Mungkin aku telah jatuh cinta padanya, kataku mencoba meyakinkan diri. Ya, aku rasa ini memang cinta, karena ini bukan yang pertama kalinya. Sebelumnya aku pernah merasakan getar yang sama dari dalam hatiku, getar hebat saat bertemu wanita yang ku sukai.

Namun entah mengapa, kali ini getar itu terasa sedikit berbeda. Bukan lagi getar yang menggebu-gebu, yang membuatku dengan tanpa malu-malu mengajak wanitaku pergi berkencan dan membawanya kemanapun aku suka seperti sebelumnya. Bukan. Getar ini terasa lebih halus, menentramkan. Yang tentu saja membuatku semakin penasaran.
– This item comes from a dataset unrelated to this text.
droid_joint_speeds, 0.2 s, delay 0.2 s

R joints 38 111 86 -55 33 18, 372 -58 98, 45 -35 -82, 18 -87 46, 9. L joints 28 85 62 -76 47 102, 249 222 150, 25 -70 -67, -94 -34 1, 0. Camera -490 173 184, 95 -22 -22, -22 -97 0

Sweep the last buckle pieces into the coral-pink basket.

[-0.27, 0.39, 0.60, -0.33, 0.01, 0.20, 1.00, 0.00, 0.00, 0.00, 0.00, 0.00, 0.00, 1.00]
Aku ingat betul bagaimana kami bertemu untuk pertama kalinya. Sore itu seperti biasa aku sedang berkumpul di Mushalla dekat rumahku dengan teman-teman lainnya untuk mengaji. Senda gurau bercampur celoteh riang  sesekali terdengar dari mulut-mulut kami, menyemarakkan jeda waktu saat menunggu guru mengaji kami datang.

Namanya juga bocah laki-laki, ada saja yang menjadi bahan untuk dibicarakan. Tawa meledak beberapa kali saat seorang teman bercerita tentang kebodohan yang dilakukannya, dan tawa lain meledak tak kalah riuh saat yang lain menimpali. Sejenak kami lupa kalau kami sedang berada di Mushalla, tempat yang seharusnya jauh dari gelak tawa berlebihan seperti itu.
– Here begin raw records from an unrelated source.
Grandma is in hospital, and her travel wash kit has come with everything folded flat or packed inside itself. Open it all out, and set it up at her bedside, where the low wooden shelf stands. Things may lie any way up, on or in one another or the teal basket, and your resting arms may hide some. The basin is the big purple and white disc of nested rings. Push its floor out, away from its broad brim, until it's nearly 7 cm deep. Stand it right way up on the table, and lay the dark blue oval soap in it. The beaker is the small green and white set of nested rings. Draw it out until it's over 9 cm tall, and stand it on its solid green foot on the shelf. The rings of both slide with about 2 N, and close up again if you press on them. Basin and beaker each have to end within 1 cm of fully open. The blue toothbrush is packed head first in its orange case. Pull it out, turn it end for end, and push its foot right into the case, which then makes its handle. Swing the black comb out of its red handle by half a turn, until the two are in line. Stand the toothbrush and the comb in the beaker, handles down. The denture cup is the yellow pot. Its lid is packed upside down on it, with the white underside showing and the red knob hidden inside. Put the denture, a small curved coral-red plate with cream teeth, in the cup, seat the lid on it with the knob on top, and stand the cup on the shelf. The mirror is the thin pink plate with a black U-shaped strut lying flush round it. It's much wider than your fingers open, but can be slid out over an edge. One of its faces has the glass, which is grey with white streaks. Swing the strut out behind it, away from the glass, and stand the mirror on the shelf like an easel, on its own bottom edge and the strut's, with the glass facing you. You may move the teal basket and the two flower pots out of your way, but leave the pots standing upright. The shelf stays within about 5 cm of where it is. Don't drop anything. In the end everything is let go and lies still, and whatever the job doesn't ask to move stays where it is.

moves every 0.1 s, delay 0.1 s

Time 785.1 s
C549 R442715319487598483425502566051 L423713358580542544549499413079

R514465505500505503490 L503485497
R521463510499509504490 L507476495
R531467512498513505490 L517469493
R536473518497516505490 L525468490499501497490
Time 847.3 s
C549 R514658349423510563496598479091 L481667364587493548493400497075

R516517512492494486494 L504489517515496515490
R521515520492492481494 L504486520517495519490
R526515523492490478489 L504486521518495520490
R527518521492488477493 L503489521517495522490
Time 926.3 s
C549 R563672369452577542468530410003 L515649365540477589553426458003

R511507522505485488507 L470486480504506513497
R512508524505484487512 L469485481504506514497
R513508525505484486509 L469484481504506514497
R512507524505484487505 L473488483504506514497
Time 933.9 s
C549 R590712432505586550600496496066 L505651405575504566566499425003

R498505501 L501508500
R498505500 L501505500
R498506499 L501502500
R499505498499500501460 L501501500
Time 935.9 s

Tak lama kemudian tiba-tiba sebuah suara datang dari arah pintu, sebuah ucapan salam yang berbarengan dengan suara ketukan pelan pada daun pintu Mushalla itu.
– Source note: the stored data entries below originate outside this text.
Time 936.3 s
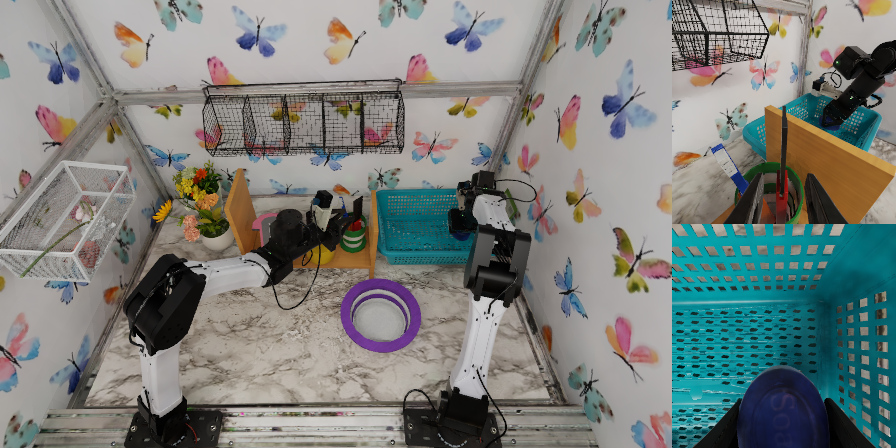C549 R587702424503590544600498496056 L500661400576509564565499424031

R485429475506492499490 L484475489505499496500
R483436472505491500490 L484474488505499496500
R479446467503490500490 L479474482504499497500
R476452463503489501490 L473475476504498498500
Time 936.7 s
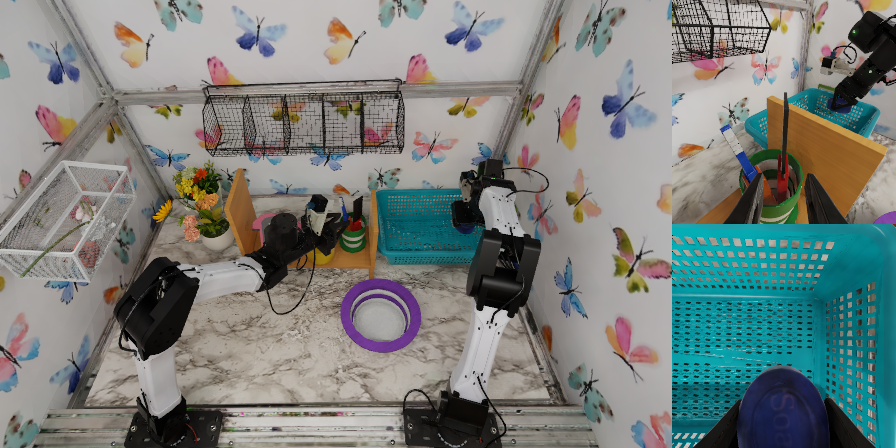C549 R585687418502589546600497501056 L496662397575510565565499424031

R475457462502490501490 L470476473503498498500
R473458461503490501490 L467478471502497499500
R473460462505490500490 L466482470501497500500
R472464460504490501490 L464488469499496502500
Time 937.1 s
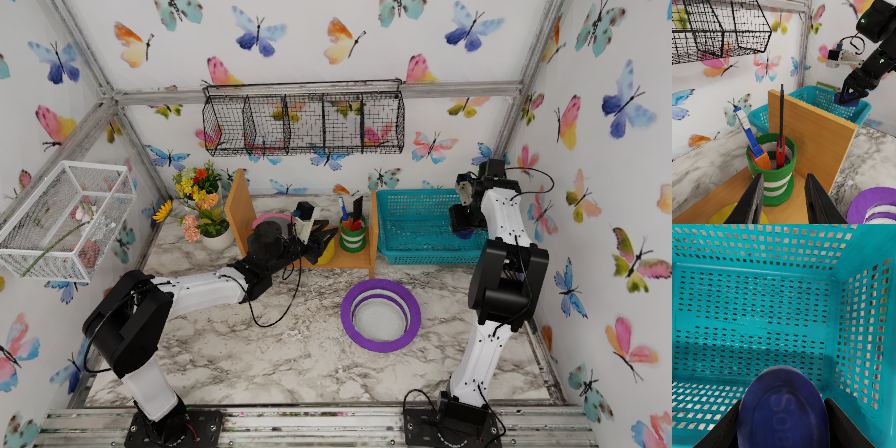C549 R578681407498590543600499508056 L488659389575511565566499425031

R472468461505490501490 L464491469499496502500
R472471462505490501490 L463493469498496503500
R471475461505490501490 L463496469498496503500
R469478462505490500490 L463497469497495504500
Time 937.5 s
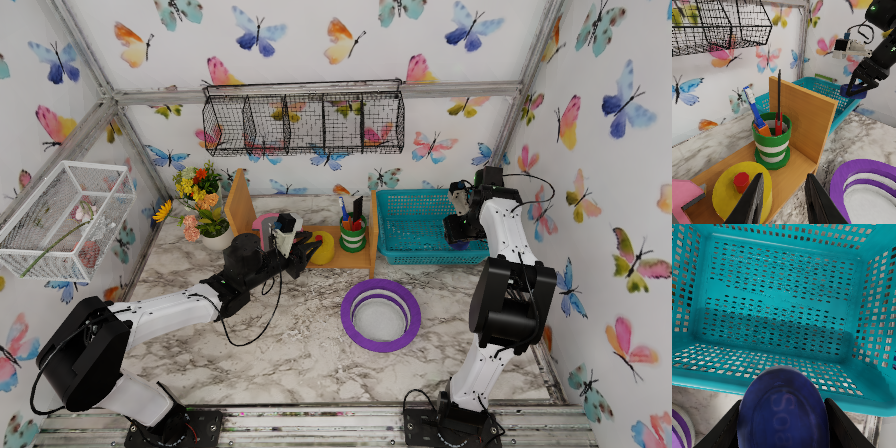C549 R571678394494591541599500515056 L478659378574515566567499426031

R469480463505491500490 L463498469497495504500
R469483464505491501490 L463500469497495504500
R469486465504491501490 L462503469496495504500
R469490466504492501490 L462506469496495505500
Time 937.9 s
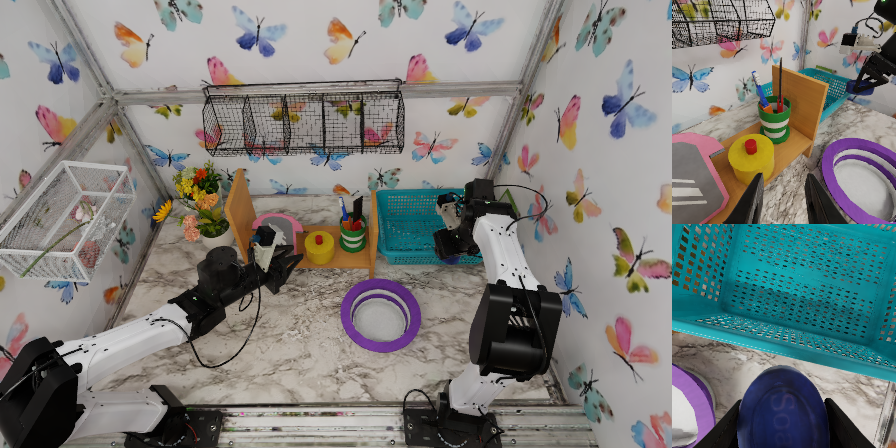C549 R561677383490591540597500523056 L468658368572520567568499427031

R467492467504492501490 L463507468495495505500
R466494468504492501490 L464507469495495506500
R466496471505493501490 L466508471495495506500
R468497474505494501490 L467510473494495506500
Assalaamu’alaikuum” ucapnya lirih. Aku dan teman-teman seketika bungkam, dan sedetik kemudian serentak teman-teman menjawab salamnya itu, “Wa’alaikumsalaam

Dia pun berlalu begitu saja didepanku dan segera bergabung dengan kelompok mengaji perempuan disudut lain di Mushalla itu. Aku bahkan sampai lupa menjawab salamnya. Aku pun lupa memalingkan muka. Mungkin aku akan terus memandanginya kalau saja seorang temanku yang menyebalkan itu tak mengolok-olokku dan membuat yang lainnya tertawa puas melihatku nyaris mati menahan malu.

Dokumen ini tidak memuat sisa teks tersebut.